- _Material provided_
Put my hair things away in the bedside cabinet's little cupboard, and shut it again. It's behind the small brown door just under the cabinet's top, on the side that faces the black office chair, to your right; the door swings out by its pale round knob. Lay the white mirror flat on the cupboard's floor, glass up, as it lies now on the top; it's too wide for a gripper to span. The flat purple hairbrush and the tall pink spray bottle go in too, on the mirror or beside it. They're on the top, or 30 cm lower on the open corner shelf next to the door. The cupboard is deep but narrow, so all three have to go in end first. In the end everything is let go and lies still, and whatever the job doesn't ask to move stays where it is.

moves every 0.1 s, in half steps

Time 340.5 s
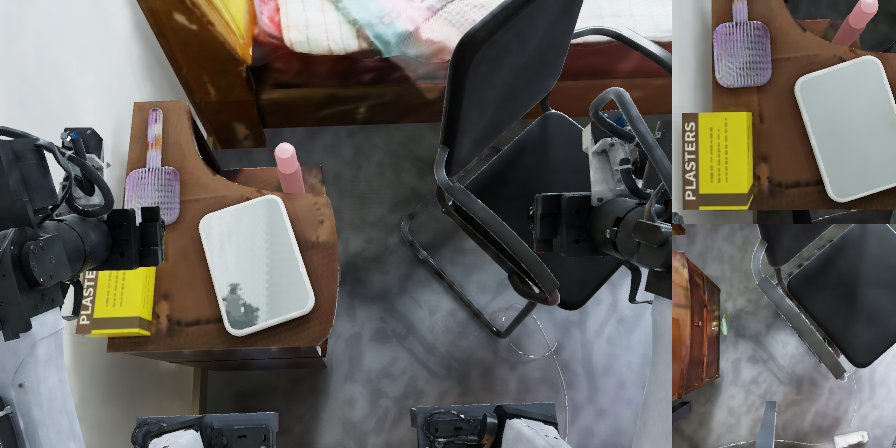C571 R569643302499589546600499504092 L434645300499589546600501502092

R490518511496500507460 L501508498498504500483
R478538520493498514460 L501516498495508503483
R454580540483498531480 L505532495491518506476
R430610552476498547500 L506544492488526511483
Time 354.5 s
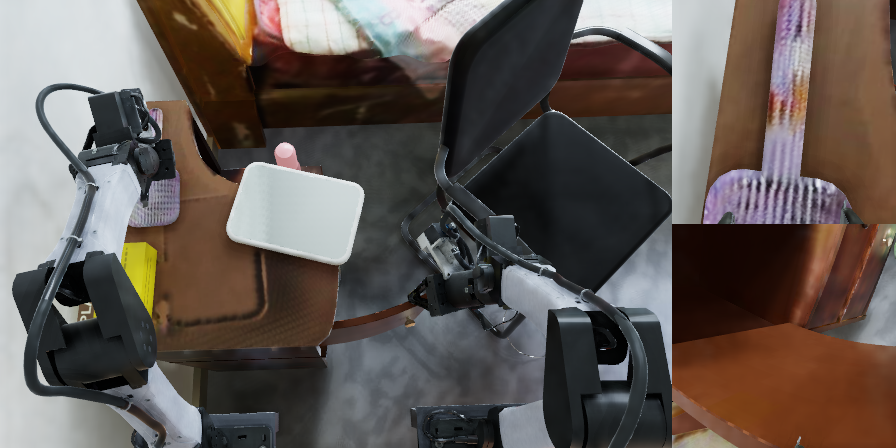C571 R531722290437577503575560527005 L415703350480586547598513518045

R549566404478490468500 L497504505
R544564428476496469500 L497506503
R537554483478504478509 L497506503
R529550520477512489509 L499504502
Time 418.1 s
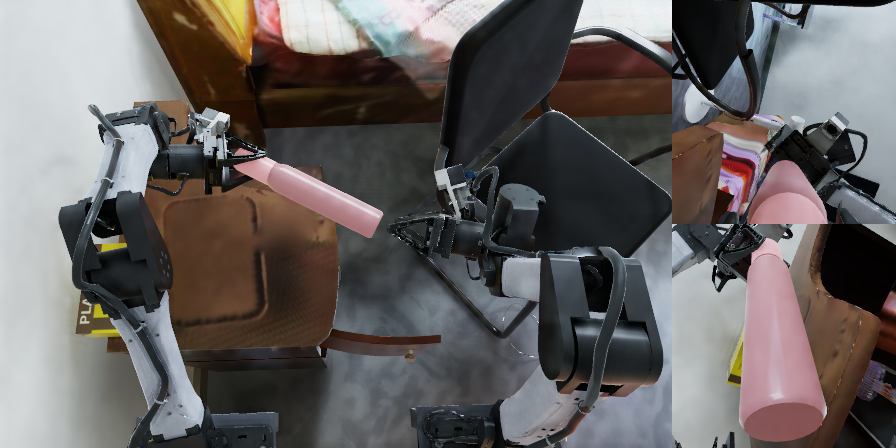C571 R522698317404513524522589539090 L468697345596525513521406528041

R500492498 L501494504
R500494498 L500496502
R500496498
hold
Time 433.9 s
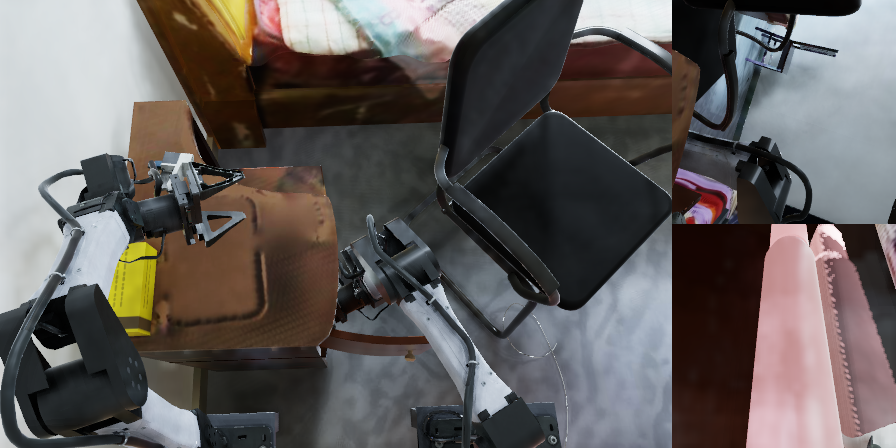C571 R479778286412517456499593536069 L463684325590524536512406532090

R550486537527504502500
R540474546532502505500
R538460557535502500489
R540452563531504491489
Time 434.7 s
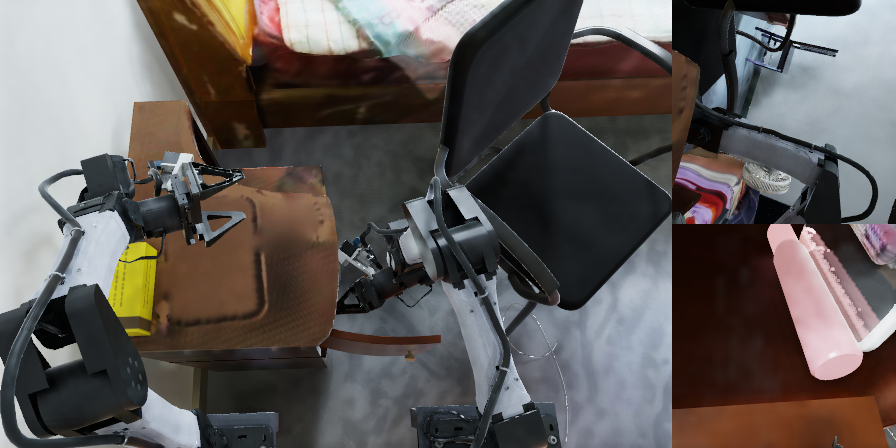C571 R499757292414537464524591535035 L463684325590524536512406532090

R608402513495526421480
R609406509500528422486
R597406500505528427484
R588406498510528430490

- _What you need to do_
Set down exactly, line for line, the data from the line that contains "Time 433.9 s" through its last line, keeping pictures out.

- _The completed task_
Time 433.9 s
C571 R479778286412517456499593536069 L463684325590524536512406532090

R550486537527504502500
R540474546532502505500
R538460557535502500489
R540452563531504491489
Time 434.7 s
C571 R499757292414537464524591535035 L463684325590524536512406532090

R608402513495526421480
R609406509500528422486
R597406500505528427484
R588406498510528430490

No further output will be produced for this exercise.